1. Pembangunan Pembangkit Listrik Hibrida oleh HDF Energy
Perusahaan HDF Energy asal Prancis menggagas investasi untuk pengembangan proyek percontohan pembangkit listrik berbasis energi terbarukan dan hidrogen. Proyek ini mengusung konsep Renewable Power Plant, yang ditujukan sebagai alternatif untuk mengatasi ketidakstabilan pasokan listrik akibat keterbatasan sumber energi terbarukan.
Proyek ini menggabungkan pembangkit listrik terbarukan dengan penyimpanan hidrogen jangka panjang, termasuk elektroliser, tangki hidrogen, sel bahan bakar, serta baterai lithium-ion yang responsif. Tujuannya adalah agar produksi listrik menjadi lebih stabil dan dapat diandalkan.
2. Produksi Hidrogen Hijau dari Pembangkit Listrik Panas Bumi oleh PGE Pertamina
PT Pertamina Geothermal Energy (PGE) mengembangkan produksi hidrogen hijau dari Pembangkit Listrik Tenaga Panas Bumi (PLTP) Ulubelu di Lampung. Proyek ini saat ini berada dalam tahap finalisasi izin lingkungan.
Produksi hidrogen mencapai sekitar 100 kg H? per hari, dan permintaan utama berasal dari unit polipropilena di Kilang RU Plaju serta industri petrokimia lokal. PLTP Ulubelu memiliki kapasitas terpasang sebesar 220 MW, yang memasok sekitar 21% jaringan listrik di wilayah tersebut.

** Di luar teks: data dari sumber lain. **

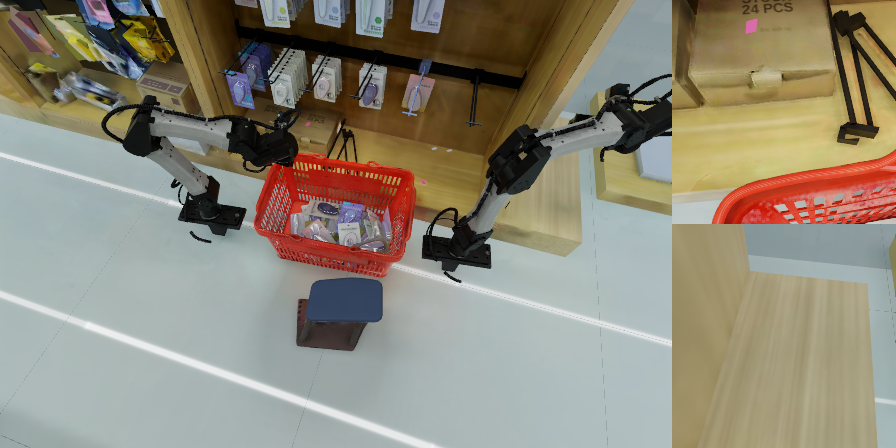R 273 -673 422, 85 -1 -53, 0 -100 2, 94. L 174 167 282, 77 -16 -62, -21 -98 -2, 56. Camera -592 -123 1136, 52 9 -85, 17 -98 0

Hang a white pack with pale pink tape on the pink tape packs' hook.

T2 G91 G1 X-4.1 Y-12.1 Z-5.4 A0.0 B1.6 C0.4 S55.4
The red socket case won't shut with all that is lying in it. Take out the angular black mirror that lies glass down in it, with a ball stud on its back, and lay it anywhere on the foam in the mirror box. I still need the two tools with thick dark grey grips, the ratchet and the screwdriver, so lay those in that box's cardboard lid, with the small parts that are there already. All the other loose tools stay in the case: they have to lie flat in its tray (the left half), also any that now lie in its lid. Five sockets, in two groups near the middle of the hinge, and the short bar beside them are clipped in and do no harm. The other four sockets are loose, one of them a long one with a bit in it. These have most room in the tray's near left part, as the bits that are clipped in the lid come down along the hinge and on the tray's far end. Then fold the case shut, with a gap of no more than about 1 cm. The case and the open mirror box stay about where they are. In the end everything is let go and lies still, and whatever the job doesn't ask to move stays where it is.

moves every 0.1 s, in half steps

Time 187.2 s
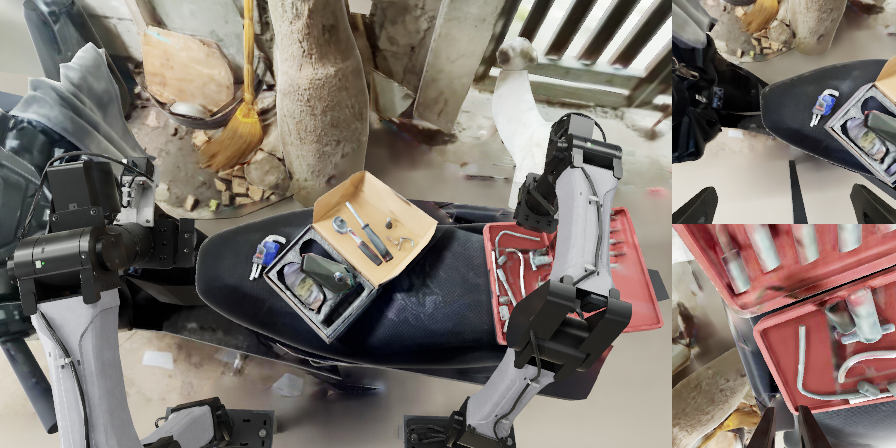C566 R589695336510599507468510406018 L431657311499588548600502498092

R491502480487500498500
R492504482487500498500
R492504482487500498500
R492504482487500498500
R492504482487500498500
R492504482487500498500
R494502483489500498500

Ke depan, proyek ini direncanakan untuk ditingkatkan hingga kapasitas 1 GW.
3. Ekosistem Mobilitas Hidrogen di Jawa Barat
Kerja sama antara Hyundai, GGGI, Pertamina, Kementerian ESDM, dan Bappenas menghasilkan tiga proyek pengembangan ekosistem hidrogen di Jawa Barat:
- Proyek 1: Penelitian dan pengembangan mobilitas hidrogen dalam bentuk kerja sama B2B antara Hyundai dan Pertamina, dengan masa proyek hingga 2029.
- Proyek 2: Inisiatif tanggung jawab sosial perusahaan oleh Hyundai dan Pemerintah Jawa Barat untuk produksi biogas di Tempat Pembuangan Akhir Sarimukti, berlangsung hingga 2027.
- Proyek 3: Proyek bantuan pembangunan resmi (ODA) untuk pengembangan biomethane dan kendaraan berbasis hidrogen, juga dijadwalkan selesai pada 2029.
Tantangan dalam Pengembangan Hidrogen Rendah Karbon
- Biaya Produksi yang Masih Tinggi
Biaya produksi hidrogen rendah karbon belum cukup kompetitif dan sangat bergantung pada skala produksi. Semakin besar skala produksi, biaya per unit dapat menurun, tetapi saat ini hal tersebut masih menjadi tantangan. - Infrastruktur yang Belum Memadai
Infrastruktur khusus untuk hidrogen, termasuk penyimpanan dan distribusi, masih kurang atau bahkan belum tersedia. Hal ini diperparah oleh karakteristik hidrogen yang memiliki kepadatan energi rendah, sehingga membutuhkan solusi khusus untuk penyimpanan dan transportasi. - Tingkat Kehilangan Energi yang Signifikan
Proses produksi hidrogen mengalami kehilangan energi sebesar 30-35% dari total energi yang digunakan. Ini menjadi salah satu hambatan dalam meningkatkan efisiensi produksi. - Pasar Hidrogen Hijau yang Belum Terbentuk
Di beberapa negara, pasar hidrogen hijau belum terbentuk dengan jelas. Ketidakpastian permintaan dan penawaran membuat pengembangan hidrogen rendah karbon kurang menarik bagi investor. - Aspek Keberlanjutan yang Belum Jelas
Kriteria keberlanjutan dalam produksi hidrogen rendah karbon belum sepenuhnya terdefinisi, sehingga menimbulkan keraguan mengenai dampak lingkungan dari proses produksinya. - Regulasi yang Belum Spesifik
Belum adanya regulasi khusus yang mengatur produksi dan penggunaan hidrogen rendah karbon menambah ketidakpastian dalam pengembangannya.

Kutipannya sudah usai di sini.